Runtime overhead is comparable to LlamaFirewall, but the extra latency may be unacceptable in some low-latency scenarios.
Evaluation was limited to Magentic-One. While the authors infer results are generalizable based on existing findings of CFH transferability, direct verification on other platforms is noted for future work.

vs LlamaFirewall (AlignmentCheck): The latter uses Chain-of-Thought to audit inter-agent traffic for "advancing user goals." This paper proves such semantic alignment checks can be bypassed by "disguised-as-necessary" attacks passed through trusted proxies. CONTROLVALVE switches to structured graph + edge rule narrow decisions.
vs Least Privilege (LP): LP only restricts the "set of available agents" and fails when the "right agent" is used for "wrong actions." CONTROLVALVE uses CFI to further constrain "call order" and "per-edge context."
vs Abdelnabi et al. (2025) / Conseca: The former requires dual LLMs, full visibility into agent reasoning, and relies on history-based rule induction, which is unsuitable for general MAS with black-box agents. Conseca uses regex-based policies that lack the context sensitivity required to prevent CFH/Confused Deputy attacks.

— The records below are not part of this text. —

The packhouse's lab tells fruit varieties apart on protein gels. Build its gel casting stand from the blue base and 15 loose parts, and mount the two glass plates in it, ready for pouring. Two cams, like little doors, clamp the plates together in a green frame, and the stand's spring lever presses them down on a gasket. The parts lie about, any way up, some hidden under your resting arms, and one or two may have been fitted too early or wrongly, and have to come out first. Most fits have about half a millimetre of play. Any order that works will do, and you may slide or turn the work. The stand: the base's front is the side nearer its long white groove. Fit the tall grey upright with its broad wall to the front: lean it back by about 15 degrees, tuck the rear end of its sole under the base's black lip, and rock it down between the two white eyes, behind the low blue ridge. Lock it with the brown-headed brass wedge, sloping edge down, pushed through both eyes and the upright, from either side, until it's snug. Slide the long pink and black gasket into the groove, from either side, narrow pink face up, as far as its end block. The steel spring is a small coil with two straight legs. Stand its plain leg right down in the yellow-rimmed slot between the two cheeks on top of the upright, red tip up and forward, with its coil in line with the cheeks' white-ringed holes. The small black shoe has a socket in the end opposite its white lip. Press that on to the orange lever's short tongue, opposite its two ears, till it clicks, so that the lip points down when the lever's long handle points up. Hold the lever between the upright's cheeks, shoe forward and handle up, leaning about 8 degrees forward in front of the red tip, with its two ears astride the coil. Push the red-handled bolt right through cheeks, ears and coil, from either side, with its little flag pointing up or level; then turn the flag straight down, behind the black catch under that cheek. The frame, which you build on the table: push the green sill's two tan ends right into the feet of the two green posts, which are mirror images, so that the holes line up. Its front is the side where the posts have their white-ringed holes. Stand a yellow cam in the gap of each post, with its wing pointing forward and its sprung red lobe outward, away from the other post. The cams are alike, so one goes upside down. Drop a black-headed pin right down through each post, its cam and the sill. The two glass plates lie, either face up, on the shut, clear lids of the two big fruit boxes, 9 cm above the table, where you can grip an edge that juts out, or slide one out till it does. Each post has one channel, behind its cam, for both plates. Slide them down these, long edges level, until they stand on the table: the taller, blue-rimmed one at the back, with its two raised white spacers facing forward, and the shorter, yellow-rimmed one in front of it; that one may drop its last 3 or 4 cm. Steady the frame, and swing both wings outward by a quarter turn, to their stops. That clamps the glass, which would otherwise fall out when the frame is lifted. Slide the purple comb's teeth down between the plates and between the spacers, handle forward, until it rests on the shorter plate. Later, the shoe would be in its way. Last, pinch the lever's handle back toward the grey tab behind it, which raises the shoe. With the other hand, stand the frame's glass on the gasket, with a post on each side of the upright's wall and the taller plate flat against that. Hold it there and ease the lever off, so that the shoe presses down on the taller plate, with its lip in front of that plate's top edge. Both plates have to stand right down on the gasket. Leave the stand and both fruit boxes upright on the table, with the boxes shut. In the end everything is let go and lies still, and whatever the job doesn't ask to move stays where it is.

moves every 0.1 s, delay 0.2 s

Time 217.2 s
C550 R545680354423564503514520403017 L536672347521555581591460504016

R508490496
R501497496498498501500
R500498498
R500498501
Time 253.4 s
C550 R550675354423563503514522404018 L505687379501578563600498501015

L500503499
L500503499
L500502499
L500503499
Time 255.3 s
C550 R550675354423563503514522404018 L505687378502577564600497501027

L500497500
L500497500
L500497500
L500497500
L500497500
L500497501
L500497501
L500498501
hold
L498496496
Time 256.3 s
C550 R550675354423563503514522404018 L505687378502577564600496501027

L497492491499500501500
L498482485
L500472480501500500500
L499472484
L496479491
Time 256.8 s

CONTROLVALVE is task-agnostic, zero-shot, and deployable for black-box remote agents.

Rating¶

Novelty: ⭐⭐⭐⭐⭐ Systematically transfers CFI to MAS coordination-layer defense with a complete "break + fix" cycle.
Experimental Thoroughness: ⭐⭐⭐⭐ Uses CFH-Hard and AgentDojo with multiple baselines; however, limited to one MAS configuration.
Writing Quality: ⭐⭐⭐⭐⭐ Clear logic across both halves; diagnostic of alignment check failures is highly persuasive.
Value: ⭐⭐⭐⭐⭐ Addresses a core security problem in the agent era with a deployable, zero-loss defense paradigm.